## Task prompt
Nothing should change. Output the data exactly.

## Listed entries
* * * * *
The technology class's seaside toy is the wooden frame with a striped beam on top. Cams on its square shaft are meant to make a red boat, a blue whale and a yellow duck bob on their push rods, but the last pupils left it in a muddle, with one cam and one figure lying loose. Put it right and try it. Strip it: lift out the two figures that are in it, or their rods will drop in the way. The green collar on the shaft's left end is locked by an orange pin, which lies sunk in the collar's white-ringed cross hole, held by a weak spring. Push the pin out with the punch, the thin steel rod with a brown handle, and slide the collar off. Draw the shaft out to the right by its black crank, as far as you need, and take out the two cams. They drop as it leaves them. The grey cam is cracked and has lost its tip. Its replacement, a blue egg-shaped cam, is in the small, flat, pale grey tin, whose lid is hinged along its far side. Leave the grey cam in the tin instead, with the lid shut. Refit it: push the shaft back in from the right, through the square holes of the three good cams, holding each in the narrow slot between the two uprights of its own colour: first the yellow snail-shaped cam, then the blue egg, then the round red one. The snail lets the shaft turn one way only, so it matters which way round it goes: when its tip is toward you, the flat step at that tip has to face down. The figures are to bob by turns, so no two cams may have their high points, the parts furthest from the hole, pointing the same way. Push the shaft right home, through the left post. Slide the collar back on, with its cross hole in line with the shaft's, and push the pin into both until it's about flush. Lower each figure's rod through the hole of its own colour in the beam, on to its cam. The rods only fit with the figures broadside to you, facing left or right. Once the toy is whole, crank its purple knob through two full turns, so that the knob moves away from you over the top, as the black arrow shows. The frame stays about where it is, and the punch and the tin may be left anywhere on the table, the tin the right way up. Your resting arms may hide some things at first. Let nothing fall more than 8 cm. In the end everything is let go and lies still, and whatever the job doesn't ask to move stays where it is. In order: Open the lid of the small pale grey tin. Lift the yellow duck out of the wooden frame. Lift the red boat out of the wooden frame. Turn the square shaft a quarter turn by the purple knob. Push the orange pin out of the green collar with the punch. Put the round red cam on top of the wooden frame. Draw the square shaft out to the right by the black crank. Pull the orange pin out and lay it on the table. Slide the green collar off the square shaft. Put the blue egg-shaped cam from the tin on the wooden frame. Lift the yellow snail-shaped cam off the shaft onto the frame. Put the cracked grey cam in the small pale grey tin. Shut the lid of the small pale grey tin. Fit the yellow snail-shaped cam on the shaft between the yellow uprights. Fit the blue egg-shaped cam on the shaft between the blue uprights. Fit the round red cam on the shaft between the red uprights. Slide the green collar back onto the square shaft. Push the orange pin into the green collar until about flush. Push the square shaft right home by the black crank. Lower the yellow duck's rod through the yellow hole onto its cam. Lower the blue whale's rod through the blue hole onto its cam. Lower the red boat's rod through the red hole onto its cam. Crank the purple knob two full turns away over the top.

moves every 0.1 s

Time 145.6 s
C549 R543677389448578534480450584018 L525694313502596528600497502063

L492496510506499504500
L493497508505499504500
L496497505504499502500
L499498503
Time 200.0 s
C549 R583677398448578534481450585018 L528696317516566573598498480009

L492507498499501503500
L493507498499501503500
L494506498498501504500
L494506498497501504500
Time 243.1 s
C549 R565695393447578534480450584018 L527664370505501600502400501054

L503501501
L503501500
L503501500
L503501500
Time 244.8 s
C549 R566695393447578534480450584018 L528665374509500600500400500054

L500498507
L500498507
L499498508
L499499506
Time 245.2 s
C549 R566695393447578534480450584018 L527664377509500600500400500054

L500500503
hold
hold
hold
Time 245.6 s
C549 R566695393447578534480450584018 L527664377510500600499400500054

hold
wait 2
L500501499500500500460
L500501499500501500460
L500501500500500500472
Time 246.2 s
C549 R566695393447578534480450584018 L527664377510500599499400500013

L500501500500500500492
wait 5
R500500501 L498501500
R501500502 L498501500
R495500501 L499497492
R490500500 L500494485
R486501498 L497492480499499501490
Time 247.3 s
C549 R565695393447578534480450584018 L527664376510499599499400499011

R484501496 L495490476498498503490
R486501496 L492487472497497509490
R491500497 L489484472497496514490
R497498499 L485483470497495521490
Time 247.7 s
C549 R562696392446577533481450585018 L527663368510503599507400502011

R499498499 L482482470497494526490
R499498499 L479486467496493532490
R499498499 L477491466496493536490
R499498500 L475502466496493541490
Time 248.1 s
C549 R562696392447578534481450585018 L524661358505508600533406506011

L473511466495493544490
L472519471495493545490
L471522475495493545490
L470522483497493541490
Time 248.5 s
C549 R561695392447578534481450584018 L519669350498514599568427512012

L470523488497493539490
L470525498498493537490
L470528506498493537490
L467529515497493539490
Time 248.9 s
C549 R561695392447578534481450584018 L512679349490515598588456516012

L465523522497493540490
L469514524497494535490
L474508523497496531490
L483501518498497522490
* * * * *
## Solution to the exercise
The technology class's seaside toy is the wooden frame with a striped beam on top. Cams on its square shaft are meant to make a red boat, a blue whale and a yellow duck bob on their push rods, but the last pupils left it in a muddle, with one cam and one figure lying loose. Put it right and try it. Strip it: lift out the two figures that are in it, or their rods will drop in the way. The green collar on the shaft's left end is locked by an orange pin, which lies sunk in the collar's white-ringed cross hole, held by a weak spring. Push the pin out with the punch, the thin steel rod with a brown handle, and slide the collar off. Draw the shaft out to the right by its black crank, as far as you need, and take out the two cams. They drop as it leaves them. The grey cam is cracked and has lost its tip. Its replacement, a blue egg-shaped cam, is in the small, flat, pale grey tin, whose lid is hinged along its far side. Leave the grey cam in the tin instead, with the lid shut. Refit it: push the shaft back in from the right, through the square holes of the three good cams, holding each in the narrow slot between the two uprights of its own colour: first the yellow snail-shaped cam, then the blue egg, then the round red one. The snail lets the shaft turn one way only, so it matters which way round it goes: when its tip is toward you, the flat step at that tip has to face down. The figures are to bob by turns, so no two cams may have their high points, the parts furthest from the hole, pointing the same way. Push the shaft right home, through the left post. Slide the collar back on, with its cross hole in line with the shaft's, and push the pin into both until it's about flush. Lower each figure's rod through the hole of its own colour in the beam, on to its cam. The rods only fit with the figures broadside to you, facing left or right. Once the toy is whole, crank its purple knob through two full turns, so that the knob moves away from you over the top, as the black arrow shows. The frame stays about where it is, and the punch and the tin may be left anywhere on the table, the tin the right way up. Your resting arms may hide some things at first. Let nothing fall more than 8 cm. In the end everything is let go and lies still, and whatever the job doesn't ask to move stays where it is. In order: Open the lid of the small pale grey tin. Lift the yellow duck out of the wooden frame. Lift the red boat out of the wooden frame. Turn the square shaft a quarter turn by the purple knob. Push the orange pin out of the green collar with the punch. Put the round red cam on top of the wooden frame. Draw the square shaft out to the right by the black crank. Pull the orange pin out and lay it on the table. Slide the green collar off the square shaft. Put the blue egg-shaped cam from the tin on the wooden frame. Lift the yellow snail-shaped cam off the shaft onto the frame. Put the cracked grey cam in the small pale grey tin. Shut the lid of the small pale grey tin. Fit the yellow snail-shaped cam on the shaft between the yellow uprights. Fit the blue egg-shaped cam on the shaft between the blue uprights. Fit the round red cam on the shaft between the red uprights. Slide the green collar back onto the square shaft. Push the orange pin into the green collar until about flush. Push the square shaft right home by the black crank. Lower the yellow duck's rod through the yellow hole onto its cam. Lower the blue whale's rod through the blue hole onto its cam. Lower the red boat's rod through the red hole onto its cam. Crank the purple knob two full turns away over the top.

moves every 0.1 s

Time 145.6 s
C549 R543677389448578534480450584018 L525694313502596528600497502063

L492496510506499504500
L493497508505499504500
L496497505504499502500
L499498503
Time 200.0 s
C549 R583677398448578534481450585018 L528696317516566573598498480009

L492507498499501503500
L493507498499501503500
L494506498498501504500
L494506498497501504500
Time 243.1 s
C549 R565695393447578534480450584018 L527664370505501600502400501054

L503501501
L503501500
L503501500
L503501500
Time 244.8 s
C549 R566695393447578534480450584018 L528665374509500600500400500054

L500498507
L500498507
L499498508
L499499506
Time 245.2 s
C549 R566695393447578534480450584018 L527664377509500600500400500054

L500500503
hold
hold
hold
Time 245.6 s
C549 R566695393447578534480450584018 L527664377510500600499400500054

hold
wait 2
L500501499500500500460
L500501499500501500460
L500501500500500500472
Time 246.2 s
C549 R566695393447578534480450584018 L527664377510500599499400500013

L500501500500500500492
wait 5
R500500501 L498501500
R501500502 L498501500
R495500501 L499497492
R490500500 L500494485
R486501498 L497492480499499501490
Time 247.3 s
C549 R565695393447578534480450584018 L527664376510499599499400499011

R484501496 L495490476498498503490
R486501496 L492487472497497509490
R491500497 L489484472497496514490
R497498499 L485483470497495521490
Time 247.7 s
C549 R562696392446577533481450585018 L527663368510503599507400502011

R499498499 L482482470497494526490
R499498499 L479486467496493532490
R499498499 L477491466496493536490
R499498500 L475502466496493541490
Time 248.1 s
C549 R562696392447578534481450585018 L524661358505508600533406506011

L473511466495493544490
L472519471495493545490
L471522475495493545490
L470522483497493541490
Time 248.5 s
C549 R561695392447578534481450584018 L519669350498514599568427512012

L470523488497493539490
L470525498498493537490
L470528506498493537490
L467529515497493539490
Time 248.9 s
C549 R561695392447578534481450584018 L512679349490515598588456516012

L465523522497493540490
L469514524497494535490
L474508523497496531490
L483501518498497522490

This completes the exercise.